Safari Style Window Toolbar

Is it possible in Xojo to make a Safari style window toolbar - i.e. where the toolbar buttons are in-line with the traffic lights, rather than beneath them?

I found this post for custom titlebars. The examples shown in that post do not have the items in line with the traffic lights though.

Thanks Scott. I’m using the MBS toolbar functions at the moment - but was wanting to get a more space efficient version for some of my smaller windows.

Set titleVisibility to hidden. I’m guessing it’s in MBS, if not you will need a declare.

See here https://forum.xojo.com/10914-black-windows/0
I have experimented with the code used by Jim Mc Kay to place a canvas over the title bar (possibly the same as what you linked to). It works with a toolbar as well. You can place anything anywhere over the titlebar, including next to the traffic lights. The only thing one cannot is place anything on top of them, they will popup through.
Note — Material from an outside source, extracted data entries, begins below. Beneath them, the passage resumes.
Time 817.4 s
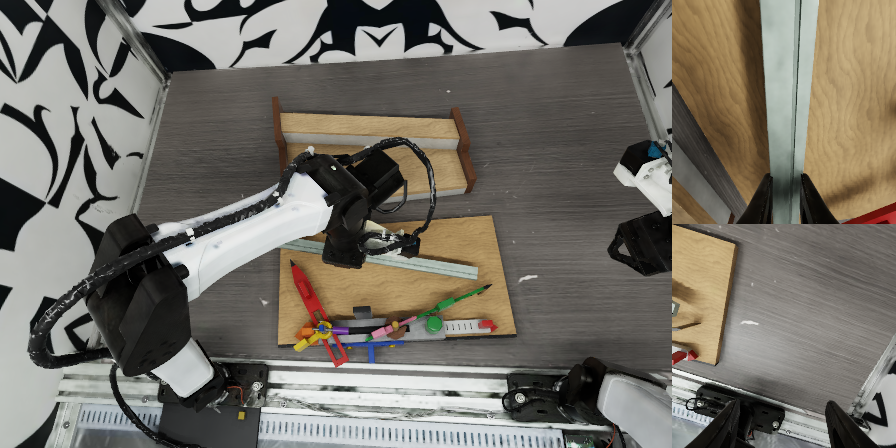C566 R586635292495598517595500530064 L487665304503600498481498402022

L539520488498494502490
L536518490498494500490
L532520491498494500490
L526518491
I’ve been using this method for awhile now…
https://forum.xojo.com/conversation/post/200499

NSWindow has a method standardWindowButton which returns the traffic light widgets. This method just gets those and repositions them. When the Window is resized the traffic lights will snap back to default position so call the method in the Resized event too. So far they stay solidly in place.

I’ve only used this in non-toolbar windows. I got a report the method wasn’t working for someone but they fixed it on their own by “adding them as subviews”. Not really sure what they did.

I wrote about how to do this last year in the Xdev Magazine. I think it was 12.5.
http://www.xdevmag.com

It’s a lot simpler than you might think.

I use the same technique in most of our modern apps.

Oh, I misread the question. Put this in the windows Open event and the toolbar will shift up and to the right of the lights. Takes the captions away though.

[code]declare sub titleVis lib “Cocoa” selector “setTitleVisibility:” (id as integer, value As integer)

titleVis(self.Handle, 1) //0=Visible title, 1=Hidden title
[/code]

[quote]I wrote about how to do this last year in the Xdev Magazine. I think it was 12.5.
http://www.xdevmag.com [/quote]

Thanks Sam - it was 12.1 - very useful. And actually useful having to skim back through the other issues to find it, other useful info in there I’d forgotten - so thanks for providing the wrong number!

Hi James, sorry for the confusion. The article in 12.1 uses a trick to embed controls in the Window titlebar, which Apple now advise against with Yosemite and moving forwards.

In 12.5 (Sep/Oct 2014) I show you the Apple recommended way of doing it, whereby you add the controls to a toolbar, then set some Yosemite + options on the window and it can create an effect like a Safari toolbar (at the expense of the titlebar).

In 12.6 I cover it a bit more and use Backup To Go as an example.